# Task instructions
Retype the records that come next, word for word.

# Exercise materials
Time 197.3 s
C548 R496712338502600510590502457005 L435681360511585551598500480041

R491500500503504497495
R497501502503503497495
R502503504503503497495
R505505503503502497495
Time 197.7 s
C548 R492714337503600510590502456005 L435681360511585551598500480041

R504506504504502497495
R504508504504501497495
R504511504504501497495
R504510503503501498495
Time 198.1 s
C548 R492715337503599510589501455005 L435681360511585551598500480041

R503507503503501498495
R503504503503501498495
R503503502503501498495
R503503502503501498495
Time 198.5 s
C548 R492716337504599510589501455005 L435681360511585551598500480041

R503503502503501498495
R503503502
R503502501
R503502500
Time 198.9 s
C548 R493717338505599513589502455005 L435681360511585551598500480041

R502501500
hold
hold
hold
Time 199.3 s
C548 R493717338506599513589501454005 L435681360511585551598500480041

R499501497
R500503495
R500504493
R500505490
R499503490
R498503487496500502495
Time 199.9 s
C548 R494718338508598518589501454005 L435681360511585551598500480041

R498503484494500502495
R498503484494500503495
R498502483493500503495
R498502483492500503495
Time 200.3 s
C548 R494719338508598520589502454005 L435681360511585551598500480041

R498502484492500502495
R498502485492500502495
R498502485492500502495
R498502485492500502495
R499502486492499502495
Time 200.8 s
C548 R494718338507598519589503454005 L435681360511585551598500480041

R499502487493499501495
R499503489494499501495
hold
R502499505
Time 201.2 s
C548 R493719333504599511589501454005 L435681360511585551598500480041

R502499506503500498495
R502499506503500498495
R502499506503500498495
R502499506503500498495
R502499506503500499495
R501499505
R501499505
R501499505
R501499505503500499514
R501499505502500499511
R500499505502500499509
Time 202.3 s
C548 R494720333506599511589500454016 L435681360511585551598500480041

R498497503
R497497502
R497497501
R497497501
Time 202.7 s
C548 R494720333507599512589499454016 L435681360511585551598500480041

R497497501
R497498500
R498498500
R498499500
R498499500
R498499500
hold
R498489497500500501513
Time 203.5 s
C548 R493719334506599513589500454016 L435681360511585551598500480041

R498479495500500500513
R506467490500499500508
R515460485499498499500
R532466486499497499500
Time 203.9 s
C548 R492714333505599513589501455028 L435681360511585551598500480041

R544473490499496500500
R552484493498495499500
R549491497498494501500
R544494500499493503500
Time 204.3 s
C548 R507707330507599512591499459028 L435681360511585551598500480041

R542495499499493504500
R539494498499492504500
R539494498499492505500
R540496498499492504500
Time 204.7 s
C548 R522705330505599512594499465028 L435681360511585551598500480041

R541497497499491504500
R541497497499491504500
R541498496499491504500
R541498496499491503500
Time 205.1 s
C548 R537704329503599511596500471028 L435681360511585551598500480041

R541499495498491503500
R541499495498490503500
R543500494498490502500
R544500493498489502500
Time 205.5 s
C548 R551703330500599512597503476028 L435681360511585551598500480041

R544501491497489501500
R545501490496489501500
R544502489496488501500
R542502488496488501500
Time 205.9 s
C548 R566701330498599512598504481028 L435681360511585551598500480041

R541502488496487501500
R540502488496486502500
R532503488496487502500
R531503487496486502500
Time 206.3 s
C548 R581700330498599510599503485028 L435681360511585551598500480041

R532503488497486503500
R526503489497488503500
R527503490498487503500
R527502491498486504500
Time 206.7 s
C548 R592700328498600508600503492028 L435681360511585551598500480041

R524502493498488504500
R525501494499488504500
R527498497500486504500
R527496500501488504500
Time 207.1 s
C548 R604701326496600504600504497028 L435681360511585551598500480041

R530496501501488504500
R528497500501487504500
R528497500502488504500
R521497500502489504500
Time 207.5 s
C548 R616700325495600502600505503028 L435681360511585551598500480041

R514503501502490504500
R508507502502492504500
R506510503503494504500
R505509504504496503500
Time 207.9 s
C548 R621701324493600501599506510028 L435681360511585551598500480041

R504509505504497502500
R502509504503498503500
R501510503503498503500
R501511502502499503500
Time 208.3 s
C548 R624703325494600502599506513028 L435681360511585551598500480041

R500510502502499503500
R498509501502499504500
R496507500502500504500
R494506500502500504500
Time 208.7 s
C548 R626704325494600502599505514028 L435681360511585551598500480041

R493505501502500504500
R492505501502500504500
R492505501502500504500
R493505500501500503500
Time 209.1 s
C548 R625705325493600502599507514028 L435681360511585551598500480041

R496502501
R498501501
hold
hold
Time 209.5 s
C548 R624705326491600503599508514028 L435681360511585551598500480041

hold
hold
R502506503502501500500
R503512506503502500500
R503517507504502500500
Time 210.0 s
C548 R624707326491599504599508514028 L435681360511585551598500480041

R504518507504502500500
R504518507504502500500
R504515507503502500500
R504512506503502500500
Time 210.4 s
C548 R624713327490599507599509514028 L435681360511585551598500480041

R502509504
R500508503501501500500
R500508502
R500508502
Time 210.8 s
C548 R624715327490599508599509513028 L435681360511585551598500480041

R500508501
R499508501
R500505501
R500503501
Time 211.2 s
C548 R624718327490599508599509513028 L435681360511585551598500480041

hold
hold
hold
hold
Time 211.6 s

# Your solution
Time 197.3 s
C548 R496712338502600510590502457005 L435681360511585551598500480041

R491500500503504497495
R497501502503503497495
R502503504503503497495
R505505503503502497495
Time 197.7 s
C548 R492714337503600510590502456005 L435681360511585551598500480041

R504506504504502497495
R504508504504501497495
R504511504504501497495
R504510503503501498495
Time 198.1 s
C548 R492715337503599510589501455005 L435681360511585551598500480041

R503507503503501498495
R503504503503501498495
R503503502503501498495
R503503502503501498495
Time 198.5 s
C548 R492716337504599510589501455005 L435681360511585551598500480041

R503503502503501498495
R503503502
R503502501
R503502500
Time 198.9 s
C548 R493717338505599513589502455005 L435681360511585551598500480041

R502501500
hold
hold
hold
Time 199.3 s
C548 R493717338506599513589501454005 L435681360511585551598500480041

R499501497
R500503495
R500504493
R500505490
R499503490
R498503487496500502495
Time 199.9 s
C548 R494718338508598518589501454005 L435681360511585551598500480041

R498503484494500502495
R498503484494500503495
R498502483493500503495
R498502483492500503495
Time 200.3 s
C548 R494719338508598520589502454005 L435681360511585551598500480041

R498502484492500502495
R498502485492500502495
R498502485492500502495
R498502485492500502495
R499502486492499502495
Time 200.8 s
C548 R494718338507598519589503454005 L435681360511585551598500480041

R499502487493499501495
R499503489494499501495
hold
R502499505
Time 201.2 s
C548 R493719333504599511589501454005 L435681360511585551598500480041

R502499506503500498495
R502499506503500498495
R502499506503500498495
R502499506503500498495
R502499506503500499495
R501499505
R501499505
R501499505
R501499505503500499514
R501499505502500499511
R500499505502500499509
Time 202.3 s
C548 R494720333506599511589500454016 L435681360511585551598500480041

R498497503
R497497502
R497497501
R497497501
Time 202.7 s
C548 R494720333507599512589499454016 L435681360511585551598500480041

R497497501
R497498500
R498498500
R498499500
R498499500
R498499500
hold
R498489497500500501513
Time 203.5 s
C548 R493719334506599513589500454016 L435681360511585551598500480041

R498479495500500500513
R506467490500499500508
R515460485499498499500
R532466486499497499500
Time 203.9 s
C548 R492714333505599513589501455028 L435681360511585551598500480041

R544473490499496500500
R552484493498495499500
R549491497498494501500
R544494500499493503500
Time 204.3 s
C548 R507707330507599512591499459028 L435681360511585551598500480041

R542495499499493504500
R539494498499492504500
R539494498499492505500
R540496498499492504500
Time 204.7 s
C548 R522705330505599512594499465028 L435681360511585551598500480041

R541497497499491504500
R541497497499491504500
R541498496499491504500
R541498496499491503500
Time 205.1 s
C548 R537704329503599511596500471028 L435681360511585551598500480041

R541499495498491503500
R541499495498490503500
R543500494498490502500
R544500493498489502500
Time 205.5 s
C548 R551703330500599512597503476028 L435681360511585551598500480041

R544501491497489501500
R545501490496489501500
R544502489496488501500
R542502488496488501500
Time 205.9 s
C548 R566701330498599512598504481028 L435681360511585551598500480041

R541502488496487501500
R540502488496486502500
R532503488496487502500
R531503487496486502500
Time 206.3 s
C548 R581700330498599510599503485028 L435681360511585551598500480041

R532503488497486503500
R526503489497488503500
R527503490498487503500
R527502491498486504500
Time 206.7 s
C548 R592700328498600508600503492028 L435681360511585551598500480041

R524502493498488504500
R525501494499488504500
R527498497500486504500
R527496500501488504500
Time 207.1 s
C548 R604701326496600504600504497028 L435681360511585551598500480041

R530496501501488504500
R528497500501487504500
R528497500502488504500
R521497500502489504500
Time 207.5 s
C548 R616700325495600502600505503028 L435681360511585551598500480041

R514503501502490504500
R508507502502492504500
R506510503503494504500
R505509504504496503500
Time 207.9 s
C548 R621701324493600501599506510028 L435681360511585551598500480041

R504509505504497502500
R502509504503498503500
R501510503503498503500
R501511502502499503500
Time 208.3 s
C548 R624703325494600502599506513028 L435681360511585551598500480041

R500510502502499503500
R498509501502499504500
R496507500502500504500
R494506500502500504500
Time 208.7 s
C548 R626704325494600502599505514028 L435681360511585551598500480041

R493505501502500504500
R492505501502500504500
R492505501502500504500
R493505500501500503500
Time 209.1 s
C548 R625705325493600502599507514028 L435681360511585551598500480041

R496502501
R498501501
hold
hold
Time 209.5 s
C548 R624705326491600503599508514028 L435681360511585551598500480041

hold
hold
R502506503502501500500
R503512506503502500500
R503517507504502500500
Time 210.0 s
C548 R624707326491599504599508514028 L435681360511585551598500480041

R504518507504502500500
R504518507504502500500
R504515507503502500500
R504512506503502500500
Time 210.4 s
C548 R624713327490599507599509514028 L435681360511585551598500480041

R502509504
R500508503501501500500
R500508502
R500508502
Time 210.8 s
C548 R624715327490599508599509513028 L435681360511585551598500480041

R500508501
R499508501
R500505501
R500503501
Time 211.2 s
C548 R624718327490599508599509513028 L435681360511585551598500480041

hold
hold
hold
hold
Time 211.6 s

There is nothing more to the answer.